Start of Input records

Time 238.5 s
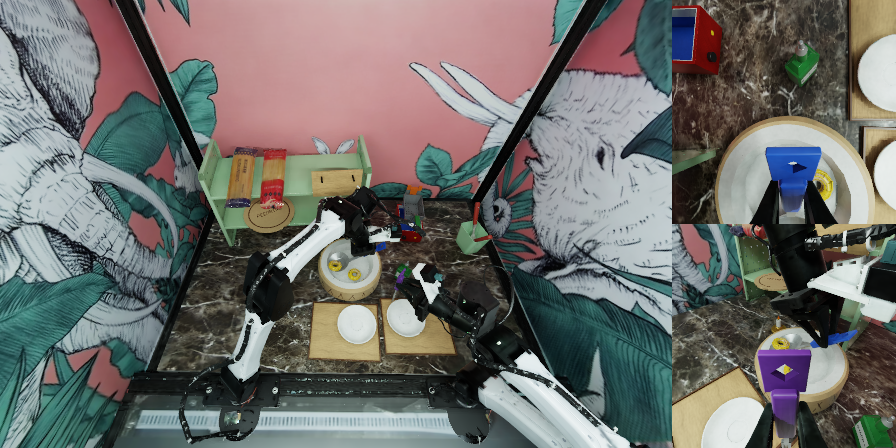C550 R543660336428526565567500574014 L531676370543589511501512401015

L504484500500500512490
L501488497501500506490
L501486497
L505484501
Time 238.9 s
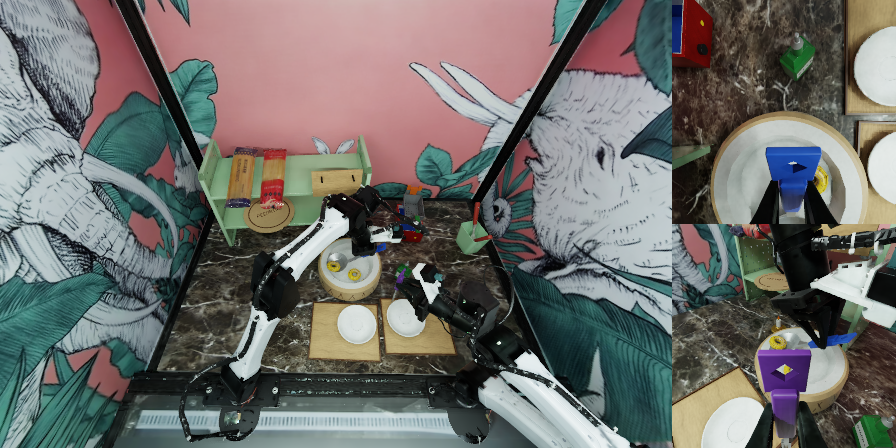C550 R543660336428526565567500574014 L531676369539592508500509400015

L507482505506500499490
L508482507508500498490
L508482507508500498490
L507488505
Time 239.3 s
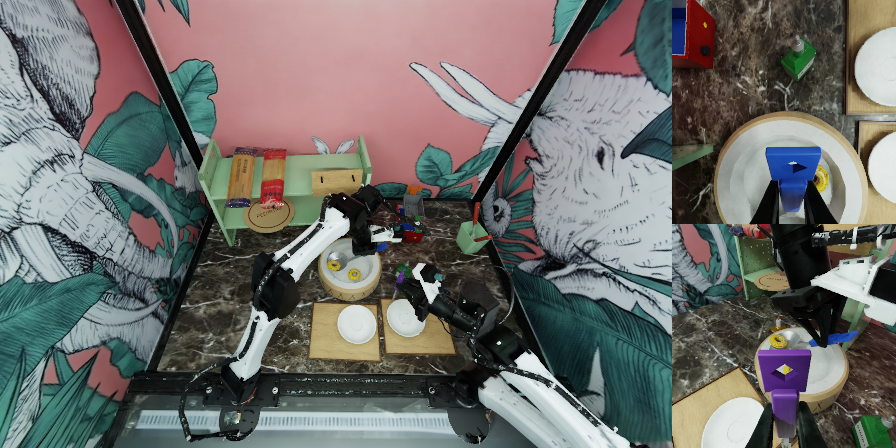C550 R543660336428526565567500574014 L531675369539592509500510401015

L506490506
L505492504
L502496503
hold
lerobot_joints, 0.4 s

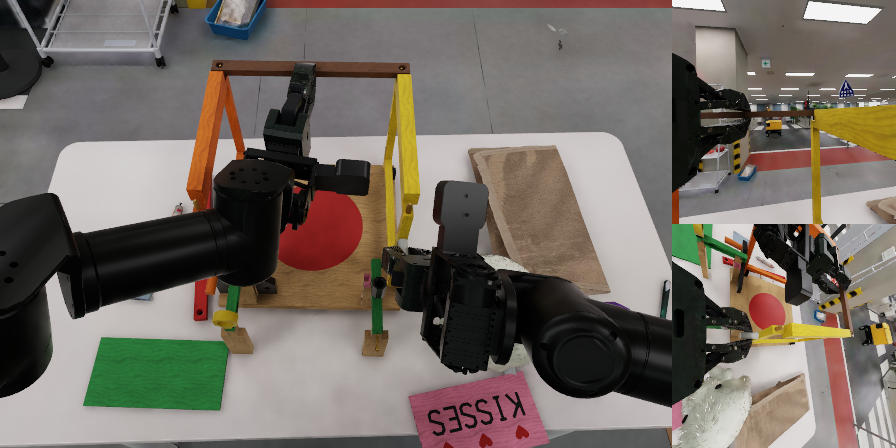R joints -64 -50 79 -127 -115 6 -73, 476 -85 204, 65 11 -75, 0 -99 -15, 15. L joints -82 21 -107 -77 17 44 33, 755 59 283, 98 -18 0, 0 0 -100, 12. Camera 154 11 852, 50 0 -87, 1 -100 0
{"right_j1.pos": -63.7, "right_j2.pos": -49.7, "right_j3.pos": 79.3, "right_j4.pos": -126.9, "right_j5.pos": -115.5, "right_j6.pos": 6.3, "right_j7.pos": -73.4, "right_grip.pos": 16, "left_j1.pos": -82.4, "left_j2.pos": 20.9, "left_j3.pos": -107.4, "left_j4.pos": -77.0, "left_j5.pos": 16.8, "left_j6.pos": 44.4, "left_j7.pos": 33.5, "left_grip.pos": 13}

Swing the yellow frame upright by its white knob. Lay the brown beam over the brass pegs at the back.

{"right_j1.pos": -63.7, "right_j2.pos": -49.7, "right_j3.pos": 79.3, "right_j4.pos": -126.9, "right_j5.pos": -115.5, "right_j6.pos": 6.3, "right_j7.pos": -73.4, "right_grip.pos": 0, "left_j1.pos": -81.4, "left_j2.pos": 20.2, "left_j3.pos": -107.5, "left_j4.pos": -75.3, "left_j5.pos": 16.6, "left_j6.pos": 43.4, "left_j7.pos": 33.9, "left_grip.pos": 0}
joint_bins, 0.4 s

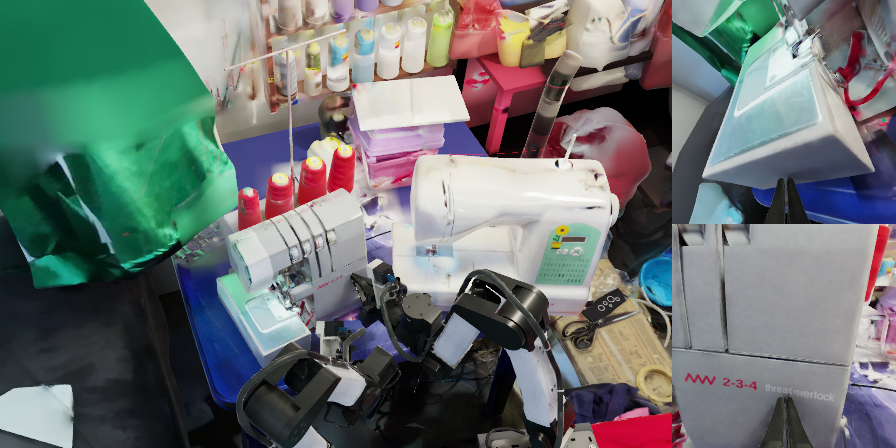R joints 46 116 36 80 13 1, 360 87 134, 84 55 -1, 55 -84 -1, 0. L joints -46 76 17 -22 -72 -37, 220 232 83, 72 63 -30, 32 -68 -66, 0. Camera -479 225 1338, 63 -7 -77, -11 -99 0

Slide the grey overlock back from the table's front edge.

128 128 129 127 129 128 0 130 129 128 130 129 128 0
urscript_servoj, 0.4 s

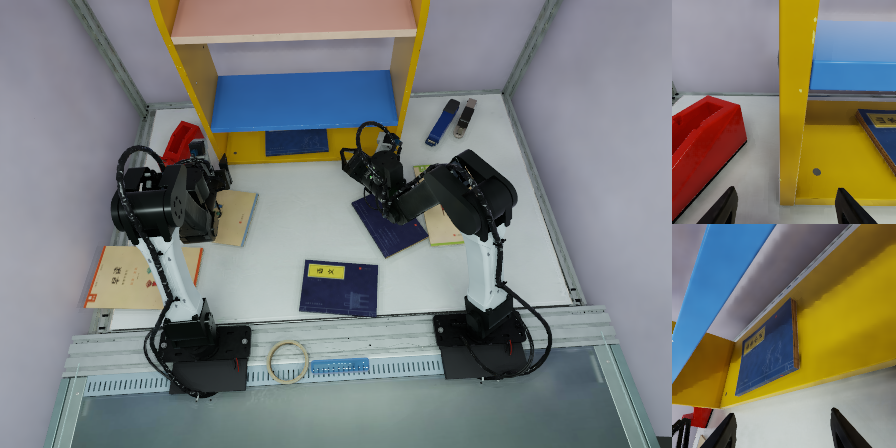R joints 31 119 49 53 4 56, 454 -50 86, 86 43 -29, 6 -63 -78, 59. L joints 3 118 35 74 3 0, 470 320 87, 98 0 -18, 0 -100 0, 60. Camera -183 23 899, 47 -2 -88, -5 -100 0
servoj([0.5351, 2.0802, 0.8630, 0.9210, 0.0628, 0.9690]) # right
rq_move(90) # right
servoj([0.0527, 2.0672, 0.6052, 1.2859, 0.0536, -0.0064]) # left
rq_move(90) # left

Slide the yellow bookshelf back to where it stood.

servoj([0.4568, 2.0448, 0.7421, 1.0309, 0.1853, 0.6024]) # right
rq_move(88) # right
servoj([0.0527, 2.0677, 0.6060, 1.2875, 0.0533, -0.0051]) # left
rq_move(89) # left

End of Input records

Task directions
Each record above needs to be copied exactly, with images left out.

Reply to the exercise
Time 238.5 s
C550 R543660336428526565567500574014 L531676370543589511501512401015

L504484500500500512490
L501488497501500506490
L501486497
L505484501
Time 238.9 s
C550 R543660336428526565567500574014 L531676369539592508500509400015

L507482505506500499490
L508482507508500498490
L508482507508500498490
L507488505
Time 239.3 s
C550 R543660336428526565567500574014 L531675369539592509500510401015

L506490506
L505492504
L502496503
hold
lerobot_joints, 0.4 s

R joints -64 -50 79 -127 -115 6 -73, 476 -85 204, 65 11 -75, 0 -99 -15, 15. L joints -82 21 -107 -77 17 44 33, 755 59 283, 98 -18 0, 0 0 -100, 12. Camera 154 11 852, 50 0 -87, 1 -100 0
{"right_j1.pos": -63.7, "right_j2.pos": -49.7, "right_j3.pos": 79.3, "right_j4.pos": -126.9, "right_j5.pos": -115.5, "right_j6.pos": 6.3, "right_j7.pos": -73.4, "right_grip.pos": 16, "left_j1.pos": -82.4, "left_j2.pos": 20.9, "left_j3.pos": -107.4, "left_j4.pos": -77.0, "left_j5.pos": 16.8, "left_j6.pos": 44.4, "left_j7.pos": 33.5, "left_grip.pos": 13}

Swing the yellow frame upright by its white knob. Lay the brown beam over the brass pegs at the back.

{"right_j1.pos": -63.7, "right_j2.pos": -49.7, "right_j3.pos": 79.3, "right_j4.pos": -126.9, "right_j5.pos": -115.5, "right_j6.pos": 6.3, "right_j7.pos": -73.4, "right_grip.pos": 0, "left_j1.pos": -81.4, "left_j2.pos": 20.2, "left_j3.pos": -107.5, "left_j4.pos": -75.3, "left_j5.pos": 16.6, "left_j6.pos": 43.4, "left_j7.pos": 33.9, "left_grip.pos": 0}
joint_bins, 0.4 s

R joints 46 116 36 80 13 1, 360 87 134, 84 55 -1, 55 -84 -1, 0. L joints -46 76 17 -22 -72 -37, 220 232 83, 72 63 -30, 32 -68 -66, 0. Camera -479 225 1338, 63 -7 -77, -11 -99 0

Slide the grey overlock back from the table's front edge.

128 128 129 127 129 128 0 130 129 128 130 129 128 0
urscript_servoj, 0.4 s

R joints 31 119 49 53 4 56, 454 -50 86, 86 43 -29, 6 -63 -78, 59. L joints 3 118 35 74 3 0, 470 320 87, 98 0 -18, 0 -100 0, 60. Camera -183 23 899, 47 -2 -88, -5 -100 0
servoj([0.5351, 2.0802, 0.8630, 0.9210, 0.0628, 0.9690]) # right
rq_move(90) # right
servoj([0.0527, 2.0672, 0.6052, 1.2859, 0.0536, -0.0064]) # left
rq_move(90) # left

Slide the yellow bookshelf back to where it stood.

servoj([0.4568, 2.0448, 0.7421, 1.0309, 0.1853, 0.6024]) # right
rq_move(88) # right
servoj([0.0527, 2.0677, 0.6060, 1.2875, 0.0533, -0.0051]) # left
rq_move(89) # left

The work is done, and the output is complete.